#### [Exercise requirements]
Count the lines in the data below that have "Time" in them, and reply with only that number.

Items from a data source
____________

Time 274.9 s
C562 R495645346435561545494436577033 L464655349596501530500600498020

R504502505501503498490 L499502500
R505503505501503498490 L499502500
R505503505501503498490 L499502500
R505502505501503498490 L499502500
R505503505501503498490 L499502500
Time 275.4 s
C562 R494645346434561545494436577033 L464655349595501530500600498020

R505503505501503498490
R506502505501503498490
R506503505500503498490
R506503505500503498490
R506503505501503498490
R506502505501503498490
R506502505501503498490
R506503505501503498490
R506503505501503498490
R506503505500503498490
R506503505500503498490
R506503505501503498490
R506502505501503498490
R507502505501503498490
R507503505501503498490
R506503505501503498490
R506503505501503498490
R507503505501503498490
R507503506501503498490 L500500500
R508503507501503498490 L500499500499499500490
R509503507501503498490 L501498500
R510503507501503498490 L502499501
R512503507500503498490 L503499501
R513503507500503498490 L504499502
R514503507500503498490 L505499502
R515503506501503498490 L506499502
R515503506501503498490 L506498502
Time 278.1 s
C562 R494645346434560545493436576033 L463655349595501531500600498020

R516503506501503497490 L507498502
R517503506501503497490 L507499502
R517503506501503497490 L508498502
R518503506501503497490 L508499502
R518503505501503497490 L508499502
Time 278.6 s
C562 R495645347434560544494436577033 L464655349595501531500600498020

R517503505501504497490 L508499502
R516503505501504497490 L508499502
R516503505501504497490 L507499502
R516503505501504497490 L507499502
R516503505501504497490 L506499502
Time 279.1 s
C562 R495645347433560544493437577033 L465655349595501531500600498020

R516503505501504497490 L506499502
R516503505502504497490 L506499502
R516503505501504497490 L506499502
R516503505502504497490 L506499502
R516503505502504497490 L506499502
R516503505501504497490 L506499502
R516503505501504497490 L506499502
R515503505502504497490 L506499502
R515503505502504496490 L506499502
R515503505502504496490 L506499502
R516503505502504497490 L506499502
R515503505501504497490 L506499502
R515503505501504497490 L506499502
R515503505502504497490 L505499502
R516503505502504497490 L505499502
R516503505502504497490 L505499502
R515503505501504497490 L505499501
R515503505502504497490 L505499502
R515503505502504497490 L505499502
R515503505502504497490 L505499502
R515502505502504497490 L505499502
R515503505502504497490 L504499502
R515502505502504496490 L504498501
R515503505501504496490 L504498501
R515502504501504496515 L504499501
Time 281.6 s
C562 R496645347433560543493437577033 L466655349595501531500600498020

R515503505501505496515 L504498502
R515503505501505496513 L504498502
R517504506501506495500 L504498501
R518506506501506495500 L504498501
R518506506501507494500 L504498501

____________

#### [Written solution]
6